The Favourite

Okay, so it’s a new year, so let’s try this again.

Last night I went to go see ‘Vice’…but it was sold out. So I thought I’d watch ‘The Mule’…but it was sold out. So I ended up seeing ‘The Favourite’ instead and I can say right away that I was not disappointed…unless you count the super weird, smelly people that were sitting next to me…

giphy.gif
Which I am

When these two people sat down next to my roommate and I the first thing I noticed was that the older woman was wearing non-slip socks underneath her shoes, and one of them was clearly upside down. i could tell because they’re the same kind that we use at my job, which we don’t ACTUALLY use anymore because they don’t work on our new floors and I’ve been trying to get rid of them for over a year now, but my manager won’t let me just throw them away because HEAVEN FORBID we throw something away that serves no purpose. But I digress. The point is that the upside down grippy sock was the tip of the iceberg of how gross these people were.

Anyway, the movie was great. It’s split into seven…eight?…chapters, usually titled with the best piece of forthcoming dialogue. Which I would’ve enjoyed if I wasn’t sitting next to some of the smelliest people on the planet. Seriously, it was like being on set for that show Hoarders. I had to bring my hoodie up above my nose the entire time. I wonder if they ever noticed…

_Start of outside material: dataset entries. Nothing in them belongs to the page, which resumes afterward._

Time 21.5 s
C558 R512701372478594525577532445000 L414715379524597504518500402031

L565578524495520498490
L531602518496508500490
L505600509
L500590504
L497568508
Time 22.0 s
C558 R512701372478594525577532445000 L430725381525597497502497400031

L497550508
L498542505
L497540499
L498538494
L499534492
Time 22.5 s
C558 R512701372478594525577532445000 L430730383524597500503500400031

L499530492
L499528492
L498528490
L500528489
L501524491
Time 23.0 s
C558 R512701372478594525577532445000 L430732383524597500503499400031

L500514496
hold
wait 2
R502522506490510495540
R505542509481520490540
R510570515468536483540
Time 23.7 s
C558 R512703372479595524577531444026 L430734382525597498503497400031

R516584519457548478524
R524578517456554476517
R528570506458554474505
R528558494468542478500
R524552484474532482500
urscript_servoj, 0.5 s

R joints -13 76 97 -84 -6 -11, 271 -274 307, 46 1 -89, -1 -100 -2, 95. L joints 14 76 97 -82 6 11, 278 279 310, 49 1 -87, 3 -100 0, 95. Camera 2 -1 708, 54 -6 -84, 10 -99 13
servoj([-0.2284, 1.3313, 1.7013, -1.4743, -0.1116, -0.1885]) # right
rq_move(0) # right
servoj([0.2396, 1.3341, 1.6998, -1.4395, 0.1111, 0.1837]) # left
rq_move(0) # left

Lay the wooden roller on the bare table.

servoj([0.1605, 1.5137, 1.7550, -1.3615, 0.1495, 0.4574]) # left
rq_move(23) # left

I also didn’t realize that Emma Stone was even in the film. I know I had seen a trailer for it at one point in my life, but for the life of me could not remember seeing Emma Stone in it. On the other hand, the smell from these two people sitting next to me was probable seeping into my neurons and rewiring my memories. That’s probably why now I don’t remember anything before graduating High School. But maybe that’s just because everything before leaving High School was awful…but pretty sure it was those smelly people.

As the movie progresses you come to find out that Emma Stone’s character’s family has fallen on hard times and lost their wealth. Now she plans on regaining her former noble standing by any means necessary, which happens to mean seducing the Queen of England. Usually this kind of scandalous political intrigue would be unbelievable enticing to watch, but just when the film began to be increasingly difficult to look away, I saw the younger man in the smelly duo lean forward while the older woman began to scratch his back. This guy looked like the 30-year-old-man form of the Pillsbury Dough Boy, so I assumed that this other lady was his mother, but when she started scratching his back I couldn’t help but look on in disgust. I know it’s not an explicitly romantic gesture, but it still unnerved me that this grown man was letting his mom scratch his back right in front of me. But what if they weren’t mother and son? What if they were actually romantically engaged? At this point I am so in the woods with these people that I can barely pay attention to the film.

Even when Emma Stone’s character is explicitly seducing the Queen, I couldn’t help but wonder what these two people next to me would be going home to. Do they live together? Is he caring for his ill mother? Are they hoarders? Do they have so much stuff accumulated in their home that they can barely move? Was this outing the first steps towards getting his mom and/or super weird lover out of the house for the first time in years? I NEED TO KNOW!!!!!

Oh yeah, The Favourite was great. Go see it, and you might be lucky enough to be sitting next to someone who has a story almost as interesting as the film.